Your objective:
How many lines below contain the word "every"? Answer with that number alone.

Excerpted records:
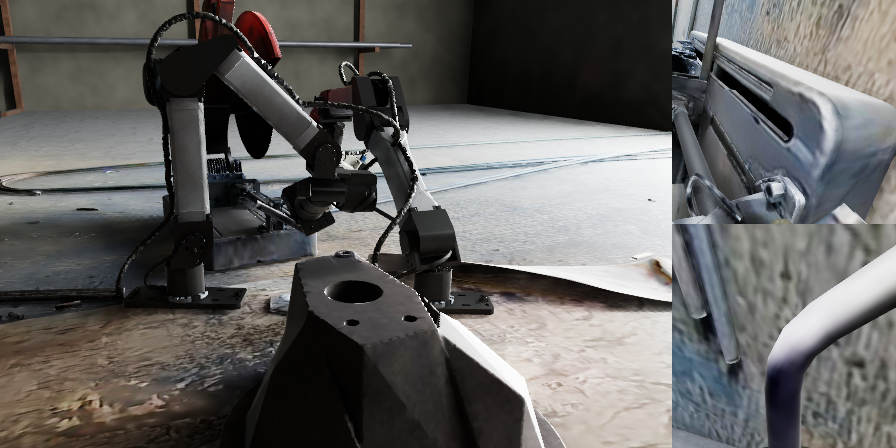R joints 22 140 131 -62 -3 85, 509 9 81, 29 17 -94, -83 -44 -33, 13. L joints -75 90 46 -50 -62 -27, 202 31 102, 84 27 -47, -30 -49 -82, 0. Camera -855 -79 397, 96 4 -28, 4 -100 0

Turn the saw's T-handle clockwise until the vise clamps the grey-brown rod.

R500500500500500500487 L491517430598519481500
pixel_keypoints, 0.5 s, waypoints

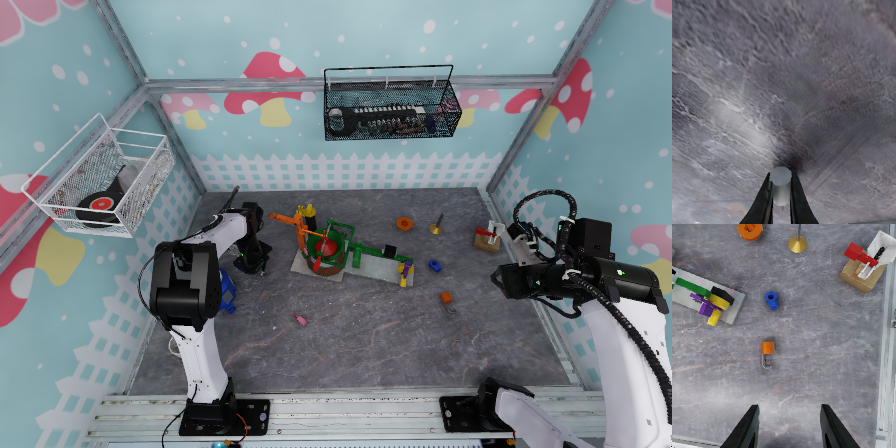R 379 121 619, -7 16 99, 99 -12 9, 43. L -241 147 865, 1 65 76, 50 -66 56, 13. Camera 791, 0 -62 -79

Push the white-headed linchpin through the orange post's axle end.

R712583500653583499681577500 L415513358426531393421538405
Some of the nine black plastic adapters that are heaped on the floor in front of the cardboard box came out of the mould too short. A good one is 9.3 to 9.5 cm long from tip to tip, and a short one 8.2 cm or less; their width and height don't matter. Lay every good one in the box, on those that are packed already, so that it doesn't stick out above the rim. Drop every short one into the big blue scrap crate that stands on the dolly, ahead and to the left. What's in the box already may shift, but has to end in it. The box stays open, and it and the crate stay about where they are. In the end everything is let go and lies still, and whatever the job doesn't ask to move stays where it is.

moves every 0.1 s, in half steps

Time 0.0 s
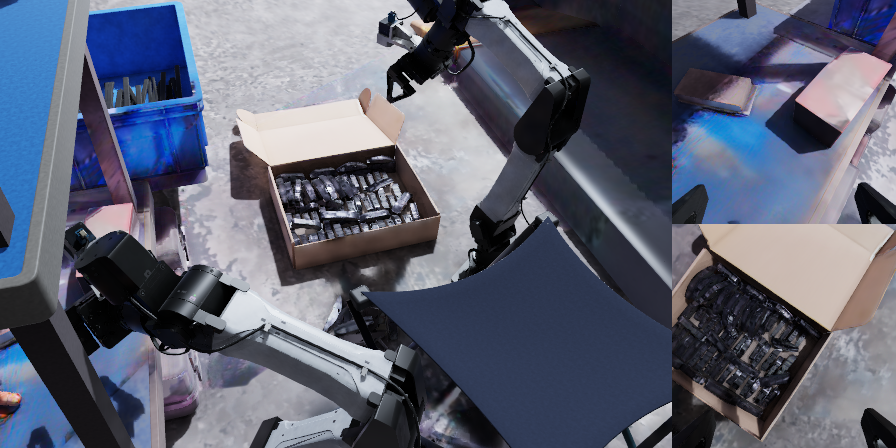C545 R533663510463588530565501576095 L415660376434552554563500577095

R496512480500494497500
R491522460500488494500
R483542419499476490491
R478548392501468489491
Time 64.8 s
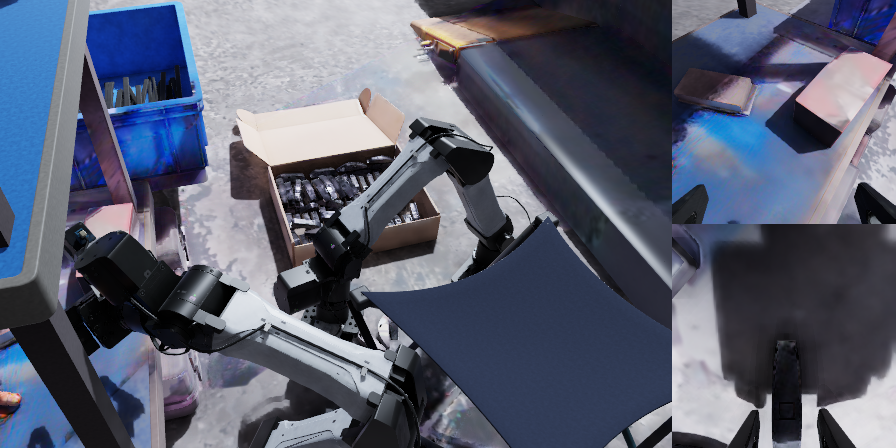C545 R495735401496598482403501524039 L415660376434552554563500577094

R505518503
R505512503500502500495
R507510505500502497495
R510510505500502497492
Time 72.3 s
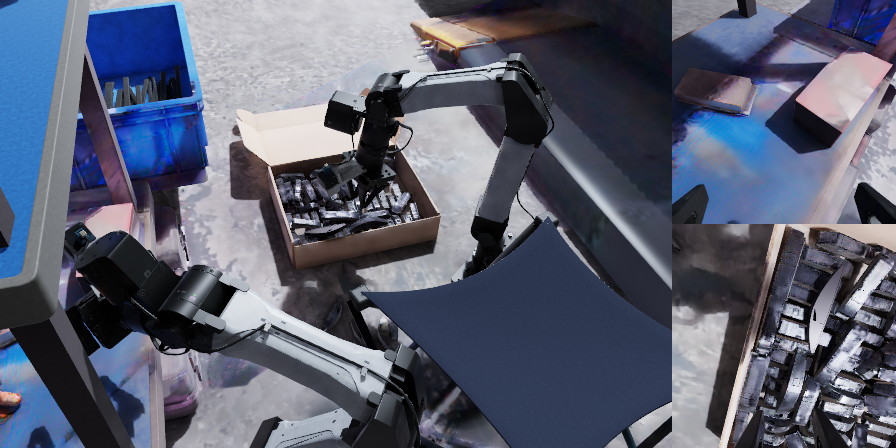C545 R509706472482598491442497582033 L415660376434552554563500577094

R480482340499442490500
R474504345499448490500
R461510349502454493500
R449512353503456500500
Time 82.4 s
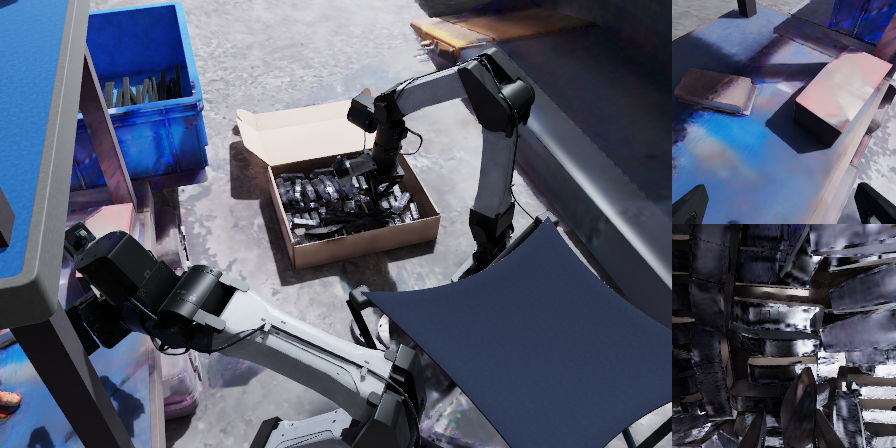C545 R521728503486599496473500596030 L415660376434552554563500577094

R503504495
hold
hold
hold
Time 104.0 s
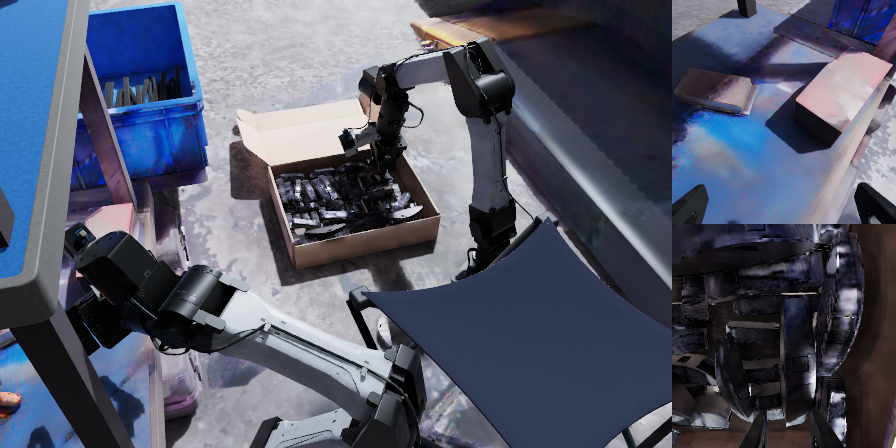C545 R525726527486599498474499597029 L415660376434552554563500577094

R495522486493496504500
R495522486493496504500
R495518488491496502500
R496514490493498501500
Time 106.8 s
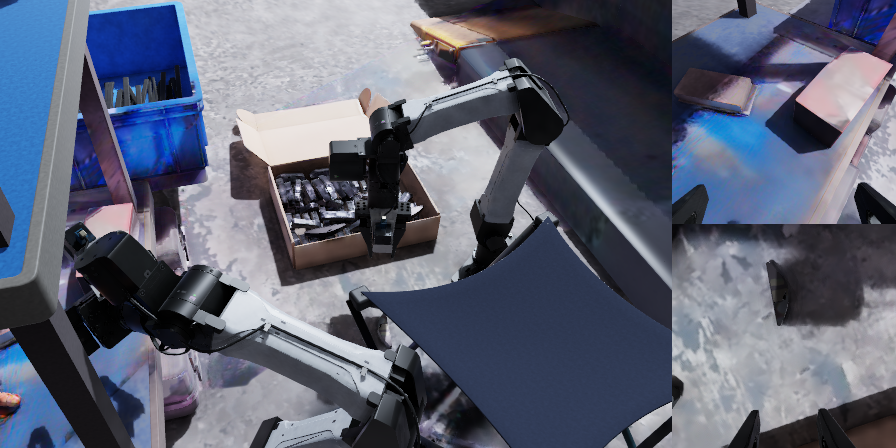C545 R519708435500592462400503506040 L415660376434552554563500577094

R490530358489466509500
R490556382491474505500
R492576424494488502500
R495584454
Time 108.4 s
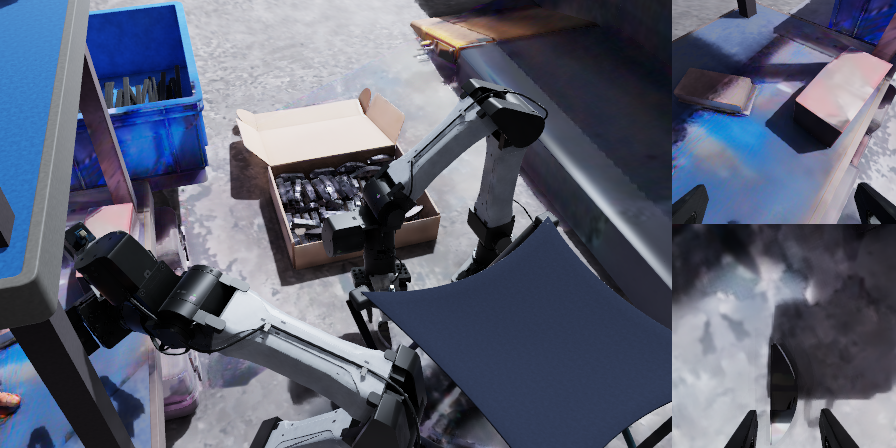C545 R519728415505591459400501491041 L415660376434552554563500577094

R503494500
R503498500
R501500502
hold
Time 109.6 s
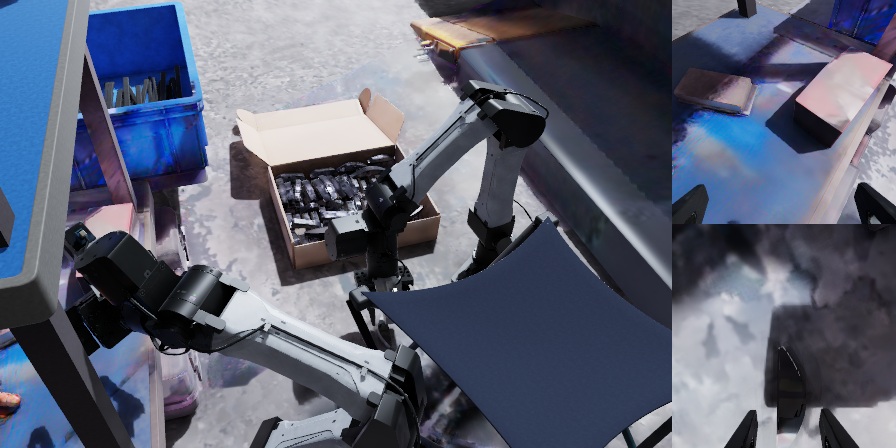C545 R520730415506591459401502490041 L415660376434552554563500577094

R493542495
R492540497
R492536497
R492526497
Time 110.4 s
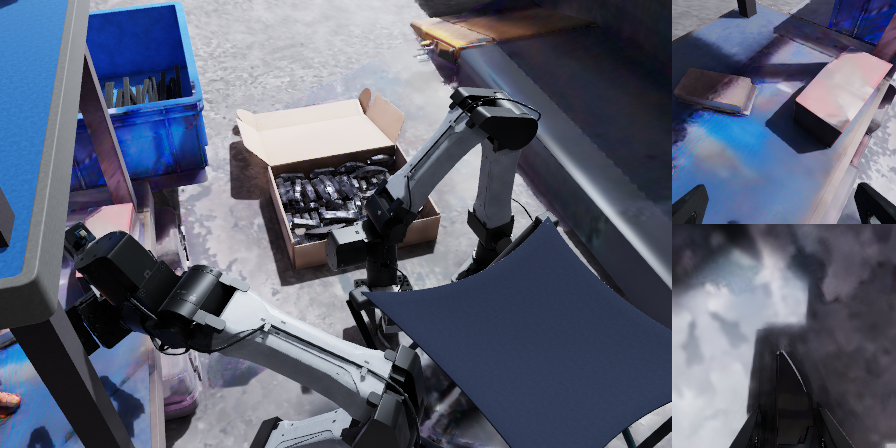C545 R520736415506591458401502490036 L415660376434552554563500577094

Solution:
2